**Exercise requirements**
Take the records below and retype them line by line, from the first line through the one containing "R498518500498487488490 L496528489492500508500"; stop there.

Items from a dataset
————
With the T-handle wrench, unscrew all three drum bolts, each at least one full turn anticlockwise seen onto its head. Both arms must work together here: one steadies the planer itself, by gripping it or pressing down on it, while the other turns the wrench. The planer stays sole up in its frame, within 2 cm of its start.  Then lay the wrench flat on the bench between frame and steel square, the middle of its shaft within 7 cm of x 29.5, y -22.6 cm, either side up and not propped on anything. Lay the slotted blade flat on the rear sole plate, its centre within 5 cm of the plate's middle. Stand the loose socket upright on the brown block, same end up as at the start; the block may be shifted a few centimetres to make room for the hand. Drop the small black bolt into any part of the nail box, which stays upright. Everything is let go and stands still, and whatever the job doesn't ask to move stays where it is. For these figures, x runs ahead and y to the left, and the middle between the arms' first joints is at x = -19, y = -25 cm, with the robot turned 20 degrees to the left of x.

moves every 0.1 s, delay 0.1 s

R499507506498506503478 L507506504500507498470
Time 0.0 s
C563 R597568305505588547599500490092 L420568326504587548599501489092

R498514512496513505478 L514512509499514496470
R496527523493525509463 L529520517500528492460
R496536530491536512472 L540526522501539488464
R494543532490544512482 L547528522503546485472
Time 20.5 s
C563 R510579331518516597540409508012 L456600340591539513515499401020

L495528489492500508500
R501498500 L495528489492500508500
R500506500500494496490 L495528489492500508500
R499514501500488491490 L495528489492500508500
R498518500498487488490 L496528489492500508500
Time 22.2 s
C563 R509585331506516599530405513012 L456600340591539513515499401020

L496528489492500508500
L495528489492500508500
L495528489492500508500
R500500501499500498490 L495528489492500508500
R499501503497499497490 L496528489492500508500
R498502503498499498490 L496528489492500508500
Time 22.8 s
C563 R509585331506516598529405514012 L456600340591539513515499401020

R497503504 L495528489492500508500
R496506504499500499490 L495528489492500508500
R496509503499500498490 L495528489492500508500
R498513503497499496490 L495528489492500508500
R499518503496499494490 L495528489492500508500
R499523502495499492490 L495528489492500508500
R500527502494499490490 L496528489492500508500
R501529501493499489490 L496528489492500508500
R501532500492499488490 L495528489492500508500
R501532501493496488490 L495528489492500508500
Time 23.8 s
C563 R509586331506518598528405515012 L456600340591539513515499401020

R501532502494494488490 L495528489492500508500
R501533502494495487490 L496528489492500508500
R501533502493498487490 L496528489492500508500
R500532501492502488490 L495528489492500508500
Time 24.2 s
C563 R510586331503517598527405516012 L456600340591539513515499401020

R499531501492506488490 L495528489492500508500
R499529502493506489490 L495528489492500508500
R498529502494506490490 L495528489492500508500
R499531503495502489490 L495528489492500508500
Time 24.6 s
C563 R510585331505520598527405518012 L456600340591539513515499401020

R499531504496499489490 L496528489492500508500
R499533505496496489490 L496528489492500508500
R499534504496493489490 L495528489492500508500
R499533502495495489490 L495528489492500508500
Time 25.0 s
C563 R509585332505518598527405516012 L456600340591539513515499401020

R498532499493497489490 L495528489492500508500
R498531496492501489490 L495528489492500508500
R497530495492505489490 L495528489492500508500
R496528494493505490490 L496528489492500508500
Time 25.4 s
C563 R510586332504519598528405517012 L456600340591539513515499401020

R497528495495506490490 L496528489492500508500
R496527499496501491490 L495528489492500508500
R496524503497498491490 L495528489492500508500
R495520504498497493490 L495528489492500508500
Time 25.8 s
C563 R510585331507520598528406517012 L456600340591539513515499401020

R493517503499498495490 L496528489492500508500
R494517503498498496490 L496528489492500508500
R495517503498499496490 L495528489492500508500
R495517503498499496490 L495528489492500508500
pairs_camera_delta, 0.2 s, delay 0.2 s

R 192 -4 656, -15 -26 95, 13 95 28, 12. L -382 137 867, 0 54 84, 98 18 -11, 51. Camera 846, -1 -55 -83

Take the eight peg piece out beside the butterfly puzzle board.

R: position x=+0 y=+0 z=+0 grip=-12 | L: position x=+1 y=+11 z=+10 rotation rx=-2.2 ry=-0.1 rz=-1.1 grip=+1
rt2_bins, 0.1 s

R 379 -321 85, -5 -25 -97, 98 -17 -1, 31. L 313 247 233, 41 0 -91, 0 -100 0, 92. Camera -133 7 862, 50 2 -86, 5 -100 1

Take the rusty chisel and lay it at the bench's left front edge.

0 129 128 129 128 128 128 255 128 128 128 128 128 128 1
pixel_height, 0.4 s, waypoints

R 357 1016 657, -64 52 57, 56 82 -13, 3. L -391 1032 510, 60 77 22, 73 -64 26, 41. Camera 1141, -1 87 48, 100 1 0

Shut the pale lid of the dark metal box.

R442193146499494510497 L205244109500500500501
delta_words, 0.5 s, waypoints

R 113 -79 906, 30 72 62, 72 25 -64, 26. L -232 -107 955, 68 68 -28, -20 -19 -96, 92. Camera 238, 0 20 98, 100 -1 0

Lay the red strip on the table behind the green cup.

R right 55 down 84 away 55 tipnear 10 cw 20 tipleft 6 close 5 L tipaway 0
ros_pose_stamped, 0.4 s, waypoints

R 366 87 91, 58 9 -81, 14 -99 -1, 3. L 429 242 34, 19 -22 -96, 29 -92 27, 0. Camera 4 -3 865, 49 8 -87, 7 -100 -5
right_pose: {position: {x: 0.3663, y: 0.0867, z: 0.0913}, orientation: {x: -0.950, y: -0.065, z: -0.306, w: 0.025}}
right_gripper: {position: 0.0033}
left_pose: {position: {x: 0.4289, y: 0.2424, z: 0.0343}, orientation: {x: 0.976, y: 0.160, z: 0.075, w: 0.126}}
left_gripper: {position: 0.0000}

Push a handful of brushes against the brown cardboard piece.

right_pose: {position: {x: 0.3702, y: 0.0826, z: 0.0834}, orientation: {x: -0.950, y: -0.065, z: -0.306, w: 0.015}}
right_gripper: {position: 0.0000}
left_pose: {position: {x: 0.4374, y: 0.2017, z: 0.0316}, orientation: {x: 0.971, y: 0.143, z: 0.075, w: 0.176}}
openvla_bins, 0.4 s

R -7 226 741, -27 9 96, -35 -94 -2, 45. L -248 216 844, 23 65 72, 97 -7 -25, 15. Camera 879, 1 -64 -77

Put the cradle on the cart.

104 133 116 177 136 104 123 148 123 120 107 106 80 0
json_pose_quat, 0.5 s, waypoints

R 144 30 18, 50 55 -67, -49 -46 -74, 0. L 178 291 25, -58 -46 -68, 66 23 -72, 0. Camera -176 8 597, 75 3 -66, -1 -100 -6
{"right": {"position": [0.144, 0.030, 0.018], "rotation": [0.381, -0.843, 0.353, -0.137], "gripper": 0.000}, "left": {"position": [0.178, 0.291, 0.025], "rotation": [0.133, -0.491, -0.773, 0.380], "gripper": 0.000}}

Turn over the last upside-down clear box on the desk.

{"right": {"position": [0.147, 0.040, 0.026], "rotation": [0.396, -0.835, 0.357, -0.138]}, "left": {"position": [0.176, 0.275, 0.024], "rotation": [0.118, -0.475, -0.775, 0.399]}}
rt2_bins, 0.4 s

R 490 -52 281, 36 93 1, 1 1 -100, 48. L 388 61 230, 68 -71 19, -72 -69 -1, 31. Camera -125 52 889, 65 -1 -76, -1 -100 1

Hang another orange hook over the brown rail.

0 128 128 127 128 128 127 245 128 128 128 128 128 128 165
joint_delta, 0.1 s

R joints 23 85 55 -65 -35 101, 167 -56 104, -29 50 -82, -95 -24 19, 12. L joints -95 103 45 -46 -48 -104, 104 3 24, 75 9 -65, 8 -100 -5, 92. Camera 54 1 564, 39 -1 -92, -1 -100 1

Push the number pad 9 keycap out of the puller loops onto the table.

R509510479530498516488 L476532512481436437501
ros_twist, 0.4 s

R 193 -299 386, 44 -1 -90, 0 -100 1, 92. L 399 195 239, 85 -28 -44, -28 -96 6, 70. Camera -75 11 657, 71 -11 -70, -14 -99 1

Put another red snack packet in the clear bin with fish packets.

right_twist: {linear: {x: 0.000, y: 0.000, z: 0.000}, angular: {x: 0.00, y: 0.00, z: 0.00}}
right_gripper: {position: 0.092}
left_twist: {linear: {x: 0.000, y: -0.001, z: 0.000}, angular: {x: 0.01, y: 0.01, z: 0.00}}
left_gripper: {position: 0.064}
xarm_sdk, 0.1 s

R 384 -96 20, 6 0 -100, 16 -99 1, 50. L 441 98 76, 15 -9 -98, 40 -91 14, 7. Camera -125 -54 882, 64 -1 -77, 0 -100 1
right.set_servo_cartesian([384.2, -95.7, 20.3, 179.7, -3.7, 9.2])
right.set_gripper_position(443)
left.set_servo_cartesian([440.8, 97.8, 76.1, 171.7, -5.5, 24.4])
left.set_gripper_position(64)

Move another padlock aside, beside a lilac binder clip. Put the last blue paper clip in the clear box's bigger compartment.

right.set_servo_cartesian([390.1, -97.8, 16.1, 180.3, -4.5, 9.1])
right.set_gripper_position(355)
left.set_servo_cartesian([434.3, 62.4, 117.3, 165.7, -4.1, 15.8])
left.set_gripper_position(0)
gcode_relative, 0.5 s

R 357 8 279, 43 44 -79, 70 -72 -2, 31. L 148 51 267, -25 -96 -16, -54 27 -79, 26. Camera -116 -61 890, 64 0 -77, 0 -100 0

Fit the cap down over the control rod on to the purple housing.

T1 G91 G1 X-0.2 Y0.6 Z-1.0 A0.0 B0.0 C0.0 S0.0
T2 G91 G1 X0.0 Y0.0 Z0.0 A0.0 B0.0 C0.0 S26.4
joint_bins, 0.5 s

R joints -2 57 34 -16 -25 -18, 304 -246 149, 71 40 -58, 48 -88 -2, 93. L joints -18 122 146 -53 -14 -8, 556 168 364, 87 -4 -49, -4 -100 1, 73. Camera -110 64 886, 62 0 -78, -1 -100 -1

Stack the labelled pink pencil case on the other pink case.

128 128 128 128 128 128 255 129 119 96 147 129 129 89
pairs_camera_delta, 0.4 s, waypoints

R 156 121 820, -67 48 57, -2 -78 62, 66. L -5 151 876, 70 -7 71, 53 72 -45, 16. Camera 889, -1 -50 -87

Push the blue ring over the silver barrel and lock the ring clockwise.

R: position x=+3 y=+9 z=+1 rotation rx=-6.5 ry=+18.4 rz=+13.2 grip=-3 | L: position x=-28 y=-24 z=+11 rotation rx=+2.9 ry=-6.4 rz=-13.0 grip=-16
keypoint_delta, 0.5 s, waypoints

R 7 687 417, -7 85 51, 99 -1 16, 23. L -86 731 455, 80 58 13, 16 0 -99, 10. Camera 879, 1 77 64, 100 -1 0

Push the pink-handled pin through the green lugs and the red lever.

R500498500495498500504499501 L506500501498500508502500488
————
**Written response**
With the T-handle wrench, unscrew all three drum bolts, each at least one full turn anticlockwise seen onto its head. Both arms must work together here: one steadies the planer itself, by gripping it or pressing down on it, while the other turns the wrench. The planer stays sole up in its frame, within 2 cm of its start.  Then lay the wrench flat on the bench between frame and steel square, the middle of its shaft within 7 cm of x 29.5, y -22.6 cm, either side up and not propped on anything. Lay the slotted blade flat on the rear sole plate, its centre within 5 cm of the plate's middle. Stand the loose socket upright on the brown block, same end up as at the start; the block may be shifted a few centimetres to make room for the hand. Drop the small black bolt into any part of the nail box, which stays upright. Everything is let go and stands still, and whatever the job doesn't ask to move stays where it is. For these figures, x runs ahead and y to the left, and the middle between the arms' first joints is at x = -19, y = -25 cm, with the robot turned 20 degrees to the left of x.

moves every 0.1 s, delay 0.1 s

R499507506498506503478 L507506504500507498470
Time 0.0 s
C563 R597568305505588547599500490092 L420568326504587548599501489092

R498514512496513505478 L514512509499514496470
R496527523493525509463 L529520517500528492460
R496536530491536512472 L540526522501539488464
R494543532490544512482 L547528522503546485472
Time 20.5 s
C563 R510579331518516597540409508012 L456600340591539513515499401020

L495528489492500508500
R501498500 L495528489492500508500
R500506500500494496490 L495528489492500508500
R499514501500488491490 L495528489492500508500
R498518500498487488490 L496528489492500508500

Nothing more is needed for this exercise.